After a whirlwind few days, my family have all gone back home and I am officially a law school graduate. I’m looking around at the detritus from the commencement festivities—a kitchen full of dirty dishes from brunch, a broken china cup and a missing vertical blind ((The vertical blind fell and knocked the cup onto the floor. There may have been human assistance in its falling. It’s OK—turns out that, despite the pattern being discontinued, replacements.com had a replacement cup in stock. I’ll end up with an extra saucer, but that’s less of a big deal than missing a cup.)), a slightly wigged out dog, and an exhausted husband.

It still doesn’t feel quite real, and maybe that’s because I spent most of the graduation festivities trying to introduce my family to the law school (metaphorically speaking) instead of reveling in my accomplishment and celebrating with my friends. I’m not sure how that could have been any different, though. In a lot of ways, law school has been, for me, about the relationships I’ve formed at school, and I kind of feel like I haven’t gotten a chance to really say goodbye to a lot of my friends. (Luckily, I don’t really have to yet—most of my friends will be staying here this summer, even if they’re off to other cities and states this fall, so we’ll have plenty of time to hang out and enjoy being graduates.) But I still feel a bit cheated out of celebrating my graduation with my friends.

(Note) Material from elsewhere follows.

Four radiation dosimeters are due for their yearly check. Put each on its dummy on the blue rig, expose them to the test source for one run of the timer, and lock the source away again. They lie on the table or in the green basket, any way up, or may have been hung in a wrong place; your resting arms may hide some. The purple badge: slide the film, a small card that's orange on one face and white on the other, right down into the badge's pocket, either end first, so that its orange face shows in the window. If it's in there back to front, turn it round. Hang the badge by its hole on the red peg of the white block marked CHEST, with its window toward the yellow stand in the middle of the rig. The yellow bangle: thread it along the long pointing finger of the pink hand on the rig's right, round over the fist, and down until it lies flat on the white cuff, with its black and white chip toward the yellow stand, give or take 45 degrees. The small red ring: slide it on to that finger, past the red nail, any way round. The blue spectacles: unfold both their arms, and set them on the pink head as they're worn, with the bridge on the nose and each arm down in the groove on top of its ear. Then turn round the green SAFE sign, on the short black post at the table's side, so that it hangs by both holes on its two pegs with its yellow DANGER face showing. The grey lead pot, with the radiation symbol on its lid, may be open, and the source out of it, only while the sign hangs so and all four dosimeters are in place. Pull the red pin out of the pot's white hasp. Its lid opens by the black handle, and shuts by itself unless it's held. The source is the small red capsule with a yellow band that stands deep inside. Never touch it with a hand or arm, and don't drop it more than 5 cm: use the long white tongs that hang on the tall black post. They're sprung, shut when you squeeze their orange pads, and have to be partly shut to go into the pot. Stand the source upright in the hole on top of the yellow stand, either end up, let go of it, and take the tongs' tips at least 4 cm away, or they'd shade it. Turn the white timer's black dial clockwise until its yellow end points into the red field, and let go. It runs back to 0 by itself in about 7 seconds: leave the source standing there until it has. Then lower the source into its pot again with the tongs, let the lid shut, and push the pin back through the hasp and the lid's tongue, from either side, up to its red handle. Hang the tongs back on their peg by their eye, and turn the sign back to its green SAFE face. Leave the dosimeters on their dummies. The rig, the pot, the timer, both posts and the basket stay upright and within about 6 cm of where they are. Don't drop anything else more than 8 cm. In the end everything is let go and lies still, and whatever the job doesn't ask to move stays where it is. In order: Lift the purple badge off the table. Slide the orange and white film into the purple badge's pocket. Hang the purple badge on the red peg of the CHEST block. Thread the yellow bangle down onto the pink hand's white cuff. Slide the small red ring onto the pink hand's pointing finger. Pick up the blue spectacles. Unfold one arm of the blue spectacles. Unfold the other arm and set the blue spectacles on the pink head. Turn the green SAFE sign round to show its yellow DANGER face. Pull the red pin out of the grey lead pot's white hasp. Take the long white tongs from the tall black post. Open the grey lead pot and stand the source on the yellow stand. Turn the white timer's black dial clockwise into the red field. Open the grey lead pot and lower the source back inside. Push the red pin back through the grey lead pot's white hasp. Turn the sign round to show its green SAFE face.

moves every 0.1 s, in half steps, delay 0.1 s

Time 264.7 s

The tradeoff—celebrating my graduation with my family—is a good one, but also sort of difficult. My family don’t really know what this experience has been like for me, though I’ve tried to share some of it with them (I haven’t, I admit, been terribly good about it). But I wanted them to enjoy the trip up here, and so I maybe spent more time stressed out about making their time here fun and enjoyable (and accessible, honestly) than relaxed and excited about graduating.

Moreover, this week is my week to finish catching up on the last few academic duties still on my plate—I have to finish revising The Task and complete the edits on the last few journal articles—so maybe I don’t feel graduated yet because I’m actually Not Done. 🙂 So here I sit, sort of at a loss, knowing I should take the rest of the day to actually relax before I jump back into work tomorrow, but edgy and antsy enough to feel like I need to be working now.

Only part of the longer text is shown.